Currency

This blog post was made using dictation summary software, and posted for SEO purposes. If you really want to know what this episode is about, check out the full episode here: https://youtu.be/CJX2jTueW9s?si=Cr28eTsKn7_RgA1L

It’s episode 9 and it’s going fine! Welcome to the blog of the Obojima Podcast! This podcast is a deep dive into the creative process of creating Obojima: Tales from the Tall Grass. First things first, let’s meet our intrepid crew of writers. 

  • Jeremiah Crofton - The Creative Director of 1985 Games and the creator of Obojima. 

  • Ari Levitch - Head Writer

  • Adam Lee - Head Writer

High along the weather-worn cliffs to the west of Mount Arbora, where the wind speaks in ten dialects and the clouds cast stories across the stone, rests Sky Kite Valley—a sprawling, many-tiered city carved into the bones of the island itself. It is a place where invention and intuition entwine, where the dream of flight is not only sacred but inevitable.

The writers—Jeremiah, Ari, and Adam—gathered again, as they do, to press ink into sky. Their meeting turned toward the windswept ledges of Sky Kite and the culture of those who dare gravity for breakfast.

Machines with Wings and Hearts of Flame

The people of Sky Kite Valley are obsessed with the sky. Not in passing, not romantically, but devoutly. They tinker with flight the way others pray. Every rooftop is a proving ground. Every child knows how to catch thermals before they know how to read.

Much of the discussion circled around the city’s mad beauty: its terraces built into cliffs, its absence of a beach (the sea here is vertical), and the strange machines that fill its skies. These are not sleek machines of polished steel, but living testaments to risk and resourcefulness—gliders, pedal-propellers, hot air balloons that defy physics by the grace of desperate brilliance.

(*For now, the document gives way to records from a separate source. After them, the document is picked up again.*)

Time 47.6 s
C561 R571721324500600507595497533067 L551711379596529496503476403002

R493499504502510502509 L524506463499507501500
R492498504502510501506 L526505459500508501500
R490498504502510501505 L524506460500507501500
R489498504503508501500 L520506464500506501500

Some of these devices are fueled by candles—giant pink ones made only four times a year by a ten-person crew, each wick a lever of ascent or descent. Some look like flying fish or paper cats, drifting over stone courtyards like airborne folklore.

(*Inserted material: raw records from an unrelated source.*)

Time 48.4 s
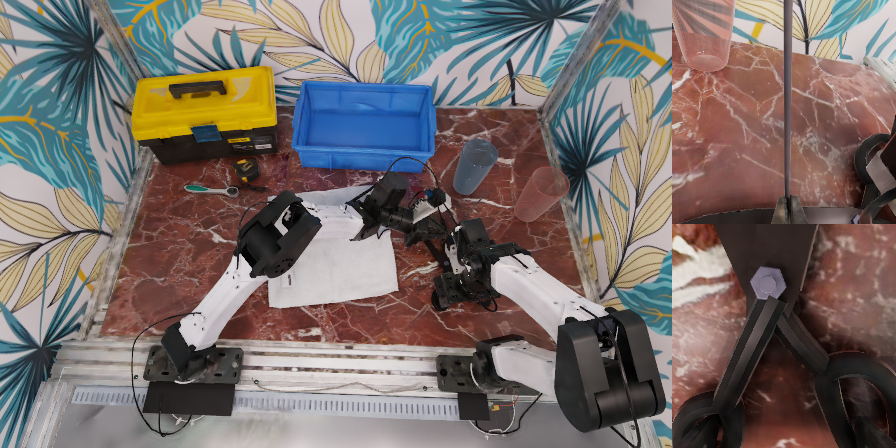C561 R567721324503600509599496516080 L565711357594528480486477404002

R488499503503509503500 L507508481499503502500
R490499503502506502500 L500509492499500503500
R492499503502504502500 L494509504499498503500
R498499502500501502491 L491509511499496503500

The Sky King and the Hunter

Woven through the wires and wind is myth: The Sky King, once a living monarch of the air, now said to appear as a drifting skeleton, his skull rumored to hold a diamond—or perhaps a sacred wax—that could revolutionize ballooncraft. The expedition to find him is both a spiritual quest and a scientific moonshot, drawing comparisons to humanity’s real-world reach for the moon.

Yet not all who rule the sky are revered. There is also The Hunter—a terrible beast with six eyes, four wings, and the silhouette of an ancient predator. Locals view it with reverence and dread, like a weather god who sometimes eats koi. It is both protector and threat, its presence pressing tension into every ascent.

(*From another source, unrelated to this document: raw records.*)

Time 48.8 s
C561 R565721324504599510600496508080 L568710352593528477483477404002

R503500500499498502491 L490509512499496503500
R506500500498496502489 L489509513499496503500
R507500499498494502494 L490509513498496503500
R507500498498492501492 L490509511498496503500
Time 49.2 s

The Spirit in the Steam and the Politics of Progress

But this is no clean utopia. Below the wonder lies friction—between the elders who remember when feet stayed on the ground, and the new breed of thinkers who build toward the clouds. Factions begin to form. Pilots and engineers pit their vision of a lifted future against traditionalists and coastal folk, like Holly of the Diver’s Lodge, who struggles to find parts for her great undersea swordfish while everyone throws wax and fabric at the sky.

Lurking behind the coal smoke and dream maps is something older: a steam spirit, muse-like and fickle, appearing translucent when pleased and fully opaque when thrilled. It is uncertain whether this spirit is benevolent, or simply bored. It watches the builders. Sometimes it blesses them. Sometimes it breaks their wings.

City of Layers and Locks

Sky Kite Valley is more than its skyline. Its streets are vertical: a city of levels, each tier housing a different class, purpose, and philosophy. Stairs dive into the ocean, and a system of locks and barges reminiscent of Omashu’s (Avatar the Last Airbender) mail chutes keeps goods and people in motion. In the taverns near the docks, a barge master, a kite-maker, and other colorful NPCs weave their own plots while watching balloons fade into mist.

Invention as Survival, Myth as Compass

Every candle lit in Sky Kite Valley is an act of defiance against the Corruption spreading elsewhere across Obojima. Some believe the push to fly is desperation disguised as progress. Others say it's what makes the island worth saving.

Either way, the sky is watching. And someone, somewhere, is always building.